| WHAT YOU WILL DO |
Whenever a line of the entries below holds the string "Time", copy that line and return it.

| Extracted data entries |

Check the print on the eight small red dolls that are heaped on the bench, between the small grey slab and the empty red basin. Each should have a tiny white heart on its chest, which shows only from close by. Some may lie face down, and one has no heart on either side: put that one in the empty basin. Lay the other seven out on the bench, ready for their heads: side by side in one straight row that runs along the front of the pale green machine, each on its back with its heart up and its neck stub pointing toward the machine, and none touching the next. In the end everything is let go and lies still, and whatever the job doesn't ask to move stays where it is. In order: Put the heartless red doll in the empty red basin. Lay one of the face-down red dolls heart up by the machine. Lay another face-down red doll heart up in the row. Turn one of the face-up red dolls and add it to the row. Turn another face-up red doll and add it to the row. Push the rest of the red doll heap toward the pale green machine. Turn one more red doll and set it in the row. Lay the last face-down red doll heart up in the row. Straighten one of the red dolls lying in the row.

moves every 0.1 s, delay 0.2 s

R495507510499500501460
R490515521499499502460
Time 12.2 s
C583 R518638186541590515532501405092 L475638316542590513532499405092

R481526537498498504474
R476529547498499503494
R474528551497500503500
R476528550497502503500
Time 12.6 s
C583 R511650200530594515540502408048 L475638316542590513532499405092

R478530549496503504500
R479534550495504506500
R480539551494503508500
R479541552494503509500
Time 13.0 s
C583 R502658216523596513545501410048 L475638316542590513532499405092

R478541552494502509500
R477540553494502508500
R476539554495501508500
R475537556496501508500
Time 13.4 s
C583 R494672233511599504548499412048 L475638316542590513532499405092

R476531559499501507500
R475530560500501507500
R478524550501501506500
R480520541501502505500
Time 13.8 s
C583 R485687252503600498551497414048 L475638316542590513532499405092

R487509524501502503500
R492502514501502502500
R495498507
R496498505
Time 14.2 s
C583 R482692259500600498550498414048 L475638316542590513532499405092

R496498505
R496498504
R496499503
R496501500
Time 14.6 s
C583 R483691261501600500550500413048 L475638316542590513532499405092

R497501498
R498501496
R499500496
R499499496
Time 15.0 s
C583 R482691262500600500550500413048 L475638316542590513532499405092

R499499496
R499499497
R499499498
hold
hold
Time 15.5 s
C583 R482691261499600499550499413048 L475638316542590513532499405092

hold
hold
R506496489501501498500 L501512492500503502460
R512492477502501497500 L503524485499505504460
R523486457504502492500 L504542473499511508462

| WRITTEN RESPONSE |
Time 12.2 s
Time 12.6 s
Time 13.0 s
Time 13.4 s
Time 13.8 s
Time 14.2 s
Time 14.6 s
Time 15.0 s
Time 15.5 s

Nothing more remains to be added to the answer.